您不怎么去外面走动,可能还不知道吧?这都传开了,他给人家做一次席面的工钱,就得十多块钱打底了。动不动还往回带菜呢,这上哪儿说理去?
我们这些老好人、老实本分的老实人,让这小子给坑成了大恶人。这小子不是什么好饼,反而混的挺不错。
提起来就来气啊!这严格来说啊,李长安这小子,都得挨揍!他凭什么坑咱们这一大家子啊,害得咱们灰头土脸的,他倒是踩着咱们赢了个好名声。钱他拿了,名声他也有了,是特么一点儿都不带落下的啊,凭啥啊!?我想起来就来气啊,我不服啊!这小子,一肚子坏水儿,真是不行!哼,但凡是这小子靠点儿谱,有点儿良心,咱们也不至于落到这一步田地啊。
您老也不至于遭这份儿罪啊!就这样,这小子居然还挺吃得开,满处都是找他做宴席的。呸!一群捧高踩低的玩意儿,也都不是什么好饼!”
贾张氏附和着聋老太太的话说道,一提到李长安,她就是恨得咬牙切齿,恨得牙根痒痒。
“哼!可不咋的?都是一群没眼力见儿,没见过什么世界的家伙罢了!而且,这些狗东西算个六啊!

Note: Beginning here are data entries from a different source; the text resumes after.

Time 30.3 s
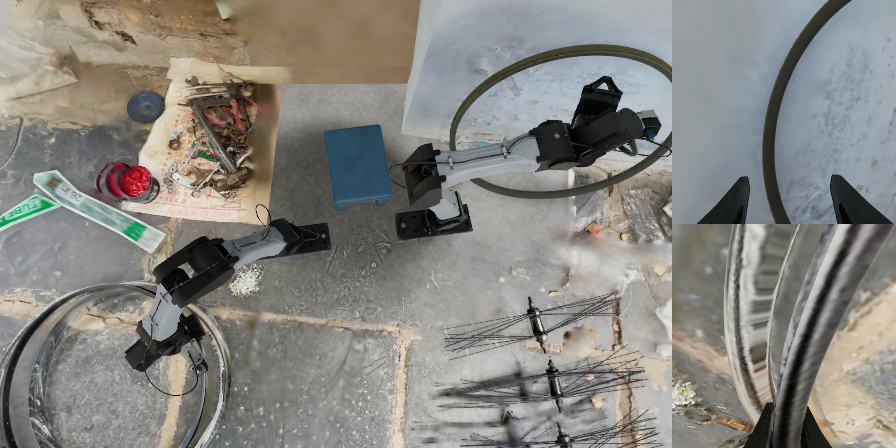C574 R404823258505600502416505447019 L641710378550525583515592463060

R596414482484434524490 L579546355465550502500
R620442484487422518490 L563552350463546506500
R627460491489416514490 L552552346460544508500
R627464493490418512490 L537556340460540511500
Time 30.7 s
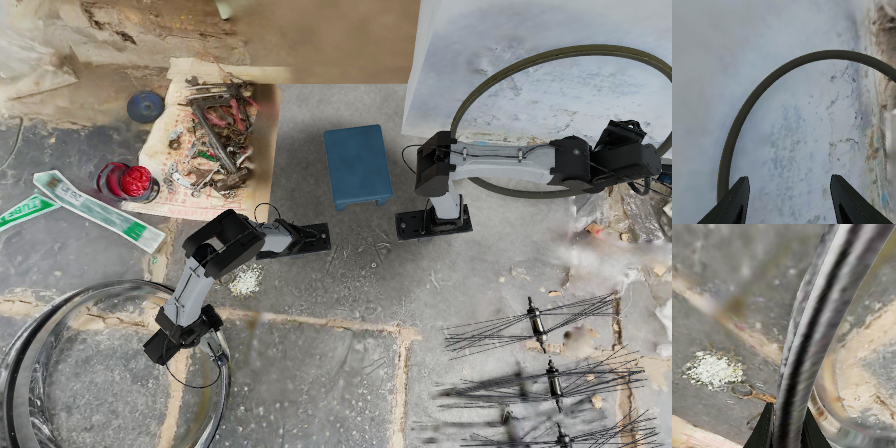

捧臭脚罢了!还不是捧高踩低!哼!老祖宗我的身份难道还低吗?在这个院儿里,我都可以说是老祖宗,在南锣鼓巷一带,谁不知道我汪王氏?可也没见谁平时给我送一碗炖肉啥的啊,所以说啊,哼,这些人都不是什么好饼,一点儿也不知道尊老爱幼。不说旁人了,就说那小算盘珠子。
他也不是个好玩意儿啊!
在院子里是管事儿大爷,是表率,可他逢年过节的,做了什么好吃好喝的,也没给我老婆子孝敬孝敬啊!哪怕意思一下,给老祖宗我送一碗炸萝卜丸子,也算是他尽了孝心啊,可有吗?没有啊!一次也没有啊!连这狗东西都不是什么好玩意儿,更别说旁人了。
眼巴前儿,就我儿中海他们在前边儿,我是真怕他们让欺负了,我必须得到场啊,有我在,谁敢造次?有一个算一个,我全都给收拾了!”
“呸!就你?还把他们全都给收拾了?真是风大不怕闪了舌头!就你,有那个本事吗?笑死谁啊?
这院儿里,抽过你大嘴巴子的还少吗?老虔婆子噶了,就不算了,那还有刘海中、傻柱呢,这俩腿都有伤,也暂时不算,都还有李长安和刘光福。而且,刘光福敢抽你大嘴巴子,难道刘光天就不敢了吗?照样也敢啊!
这就仨了。
他们仨,哪一个是让你随便拎着拐棍砸的?不等你拐棍打到身上,就得被一把躲过去,薅住你脖领子,大嘴巴子左右开弓,求饶的话你都来不及说。就这熊样儿的,你还好意思吹牛皮呢?再说了,今儿个是什么日子?
老虔婆子噶的头一天,白事儿席。慢说是现在了,就是这三天过去了,一两个月之内,只要易老狗不自己作死,也不会有谁找寻我们的麻烦。不然,背地里都得让闲言碎语给戳断了脊梁骨!你个老家伙,在这儿跟我装什么大瓣儿蒜呢?你自己拿自己当根葱,谁特么拿你蘸酱啊!?”
贾张氏心里鄙夷,但面上也还是堆笑,乐呵呵的连连点头。
“对!老太太,您老说得对,他们算个六啊,就这帮人,跟您老怎么比?咱们压根儿就不带搭理他们的!跟他们动手,那都得是显得您老跌份儿。